さて、’80公開の「復活の日」、高校3年の時に映画館へ見に行きましたね。大学生になってからもリバイバルを見に行きました。角川が25億円をかけ、世界初の南極ロケを敢行した大作です。映画界の評価は必ずしも高くないようですが、不朽の名作です!生物兵器開発過程で作られた人工ウイルスMM-88。持ち出したスパイの航空機が墜落・・・パンデミック・・・かろうじて南極で生き残った人類は・・・。素晴らしい着想と展開ですね。小松左京、原作はなんと’64、前回の東京オリンピックの年です。私はまだ1歳(汗)。SF界でもマイケル・クライトン(こちらも大好きで、著作はみなペーパーバックで読みました)のはるかに先を行っている大天才ですね。
hitori108-a.jpg私がウイルスに魅せられた最初は、この原作でした。私が今でも大事に持っているこの本は’75の文庫初版本なので、読んだのは中学生の頃でしょうかね。また読み返してみようかな。

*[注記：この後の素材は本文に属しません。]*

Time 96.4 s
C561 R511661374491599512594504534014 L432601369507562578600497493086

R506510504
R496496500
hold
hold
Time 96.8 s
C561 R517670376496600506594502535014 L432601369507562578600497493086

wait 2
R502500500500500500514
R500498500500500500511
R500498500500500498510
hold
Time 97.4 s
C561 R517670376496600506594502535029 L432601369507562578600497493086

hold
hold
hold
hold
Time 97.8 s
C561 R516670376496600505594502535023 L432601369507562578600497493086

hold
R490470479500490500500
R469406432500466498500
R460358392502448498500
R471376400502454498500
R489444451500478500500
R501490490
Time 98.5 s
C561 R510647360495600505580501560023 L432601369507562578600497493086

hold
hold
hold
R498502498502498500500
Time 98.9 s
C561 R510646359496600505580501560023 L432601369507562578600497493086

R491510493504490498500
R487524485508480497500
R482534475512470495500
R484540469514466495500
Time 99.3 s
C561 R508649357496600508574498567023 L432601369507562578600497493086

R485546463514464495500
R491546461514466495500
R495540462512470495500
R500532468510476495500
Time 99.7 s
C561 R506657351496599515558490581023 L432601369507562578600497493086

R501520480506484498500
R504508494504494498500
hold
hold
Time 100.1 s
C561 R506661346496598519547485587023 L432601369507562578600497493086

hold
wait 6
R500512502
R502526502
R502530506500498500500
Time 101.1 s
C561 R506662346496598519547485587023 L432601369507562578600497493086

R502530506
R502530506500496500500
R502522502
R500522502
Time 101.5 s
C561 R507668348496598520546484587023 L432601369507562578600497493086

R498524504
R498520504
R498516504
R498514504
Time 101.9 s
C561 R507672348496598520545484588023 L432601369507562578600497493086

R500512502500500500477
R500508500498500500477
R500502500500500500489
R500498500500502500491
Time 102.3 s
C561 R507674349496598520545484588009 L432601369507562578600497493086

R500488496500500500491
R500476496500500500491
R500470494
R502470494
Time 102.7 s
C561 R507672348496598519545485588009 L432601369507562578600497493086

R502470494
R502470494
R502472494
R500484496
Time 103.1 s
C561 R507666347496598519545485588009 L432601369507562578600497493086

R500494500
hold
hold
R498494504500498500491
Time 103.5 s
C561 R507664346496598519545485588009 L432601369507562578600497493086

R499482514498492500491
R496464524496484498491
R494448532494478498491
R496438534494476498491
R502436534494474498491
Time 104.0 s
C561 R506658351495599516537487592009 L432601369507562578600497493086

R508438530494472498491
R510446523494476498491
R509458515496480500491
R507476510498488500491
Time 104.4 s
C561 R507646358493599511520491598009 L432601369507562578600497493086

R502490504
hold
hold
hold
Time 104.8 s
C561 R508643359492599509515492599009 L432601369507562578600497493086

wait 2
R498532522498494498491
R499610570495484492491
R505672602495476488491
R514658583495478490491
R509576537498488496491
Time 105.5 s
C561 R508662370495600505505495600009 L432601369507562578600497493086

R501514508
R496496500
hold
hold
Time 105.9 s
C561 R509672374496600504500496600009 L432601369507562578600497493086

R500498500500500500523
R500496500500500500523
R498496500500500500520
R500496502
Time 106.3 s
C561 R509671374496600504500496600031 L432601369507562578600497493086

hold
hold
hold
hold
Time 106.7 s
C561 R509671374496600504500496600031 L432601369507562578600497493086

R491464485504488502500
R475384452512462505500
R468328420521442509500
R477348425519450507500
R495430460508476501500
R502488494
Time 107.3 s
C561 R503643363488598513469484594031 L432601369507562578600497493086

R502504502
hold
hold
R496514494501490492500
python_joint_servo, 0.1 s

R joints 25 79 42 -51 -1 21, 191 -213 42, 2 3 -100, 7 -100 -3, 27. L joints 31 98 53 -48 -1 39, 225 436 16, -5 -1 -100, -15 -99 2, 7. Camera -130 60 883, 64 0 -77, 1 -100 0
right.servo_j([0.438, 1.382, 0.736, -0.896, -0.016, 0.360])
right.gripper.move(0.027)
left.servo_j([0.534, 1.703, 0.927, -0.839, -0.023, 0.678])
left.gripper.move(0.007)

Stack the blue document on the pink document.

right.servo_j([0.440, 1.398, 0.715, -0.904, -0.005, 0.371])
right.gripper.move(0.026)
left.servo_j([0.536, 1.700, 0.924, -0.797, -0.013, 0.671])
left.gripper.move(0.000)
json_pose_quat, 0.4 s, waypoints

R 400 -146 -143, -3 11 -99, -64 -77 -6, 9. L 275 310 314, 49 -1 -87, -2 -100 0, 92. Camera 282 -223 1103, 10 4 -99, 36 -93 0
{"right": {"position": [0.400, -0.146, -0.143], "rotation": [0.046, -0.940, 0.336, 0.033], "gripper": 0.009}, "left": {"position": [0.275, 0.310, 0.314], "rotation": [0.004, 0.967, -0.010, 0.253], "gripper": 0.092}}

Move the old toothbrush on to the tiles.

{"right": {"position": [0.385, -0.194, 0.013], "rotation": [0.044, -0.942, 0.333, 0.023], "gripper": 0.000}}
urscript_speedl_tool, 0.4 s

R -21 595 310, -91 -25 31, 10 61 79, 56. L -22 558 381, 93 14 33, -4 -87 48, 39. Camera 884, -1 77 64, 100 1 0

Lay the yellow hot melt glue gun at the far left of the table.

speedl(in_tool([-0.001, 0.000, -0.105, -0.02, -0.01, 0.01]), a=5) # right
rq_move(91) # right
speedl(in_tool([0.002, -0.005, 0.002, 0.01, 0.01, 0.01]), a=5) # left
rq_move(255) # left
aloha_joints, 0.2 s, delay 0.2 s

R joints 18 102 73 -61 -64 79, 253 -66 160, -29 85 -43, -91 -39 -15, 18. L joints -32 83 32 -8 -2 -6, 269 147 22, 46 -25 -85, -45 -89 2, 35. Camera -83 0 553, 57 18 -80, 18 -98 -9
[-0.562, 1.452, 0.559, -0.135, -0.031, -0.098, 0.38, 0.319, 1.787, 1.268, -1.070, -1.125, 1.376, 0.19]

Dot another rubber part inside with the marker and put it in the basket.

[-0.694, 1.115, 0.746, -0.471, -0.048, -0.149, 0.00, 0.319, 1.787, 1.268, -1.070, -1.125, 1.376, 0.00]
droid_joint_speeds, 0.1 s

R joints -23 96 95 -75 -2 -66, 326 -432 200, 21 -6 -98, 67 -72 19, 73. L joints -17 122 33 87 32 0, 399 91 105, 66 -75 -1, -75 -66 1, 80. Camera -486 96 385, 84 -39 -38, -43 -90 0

今日の一曲は、もちろん”You Are Love”、歌はジャニス・イアン。この映画の主題歌です。素晴らしい曲ですね。この曲を含む感動のラストシーンはこちら(ネタバレ注意)。
柏はこのあと18日(月)まで夏休みをいただきます。ご迷惑をおかけしますがよろしくお願いいたします。クリニックは平常通り診察を行っております。

コメント

  1. ピーコちゃん より:

    草刈正雄さんの大ファンだったので「復活の日」は、パンフレットも持っていますし、もちろんDVDも持っています。あの時代の角川はすごかったのでキャスティングが豪華でしたね。
    小松左京さんは「日本沈没」など、かなりブームになりましたよね。小学生でしたけど覚えてます。
    先生、ゆっくり休んでください。

  2. パバゲーナ より:

    残暑お見舞い申し上げます。
    割れそうに寒そうな極地を背景に、ジャニス・イアンの名曲を拝聴し、思いがけず、涼を得ることができました(笑)
    “アウトブレイク”、私はビデオレンタルして自宅で観ましたが、本当にコワかったですぅ~(T.T;)。劇場に行って観なくてヨカッタ。。。とホッとしたほどです。
    今、エボラ出血熱が西アフリカでアウトブレイクしてしまい、医療者の方々が宇宙服然の防護服で、治療・封じ込めに奔走されていらっしゃっるニュースなどを見て毎日胸が痛みます。医療のお仕事は唯でさえ“命懸け”な事が多いのに、まるでポーの“赤死病”のようなウイルスと闘われている方々を支える使命感とは。。。言葉で言い表せない決意の程かと拝察いたします。
    今回初めて、現場に入っていらした白人の宣教師の方が感染死されたという報道があうりましたが、宣教師の方を母国へ搬送する棺がまるで、SF映画に出てきそうな物凄い近未来的な棺で、それだけでこのウイルスの恐ろしさが察せられるほどでした。
    また、オソロシイといえば、若き日、柏先生が通い詰められたという、白金の東大医科学研究所の佇まい。。。いつ見てもとてもコワイです~(^^;) 一昔前に比べて、更に老朽化が進み凄味がでてきたのではないでしょうか。最後に見たのは二年ほど前でしたが、その間に少しずつリニューアルされていることを祈っております。
    本当に、あの佇まい、どうにかならないですかねェ。。。(苦笑)

  3. まねきねこ より:

    映画「日本沈没」は、私的には草薙君版の方が好きです。レスキュー隊員の柴咲コウがすてきでした。
     お薬のことでお聞きしたいのですが、例えばパキシルを服用していたころは、寝る前にまとめて飲む形でしたが、バルブロ酸やテグレトールは一日に何回かに分けて飲むようになっています。分けて飲むのは、血中濃度を保つという事なのでしょうか?一回服用すると、何時間くらい持つのでしょうか?また、パキシルがセロトニンを増やしていくように、テグレトールも、継続して服用することにより、脳の興奮が落ち着いてくるようになるのでしょうか?飲んでいても対症的なもののように思え、根治的ではないのではないかと思ってしまいます。

  4. 横浜院長 より:

    ピーコちゃん
    パンフもお持ちとはすごい!今度見せて下さい!
    はい、ゆっくり休ませていただきました。ありがとうございました。
    パパゲーナさん
    医科研、実は長らくご無沙汰しておりまして、もうきれいな建物になっているものとばかり思っていたのですがまだ古いんですかね?本郷の大学、大学病院はすっかり綺麗になりまして、精神科医局、病棟の入る赤煉瓦の建物もいよいよ取り壊されるみたいですが。
    まねきねこさん
    くすりをのむ回数ですが、血中半減期というものがありまして、それが長い薬は一日一回、短いと一日2回〜4回のむ必要が生じます。バルプロ酸はもとは一日3回ですが、徐放剤(デパケンR、セレニカRなど”R”のつくもの」はゆっくり吸収されるので一日1回でも大丈夫です。
    現在使われている精神科の薬は、どれも対症的なものです。しかし、対症的であっても安定した脳の状態を作ることができ、それをしばらく(半年〜1年)続けることができればそれが本来の状態になってきます。対症療法ではだめ、ではないのが精神科治療の難しいところでもあり、期待できるところでもあるのです。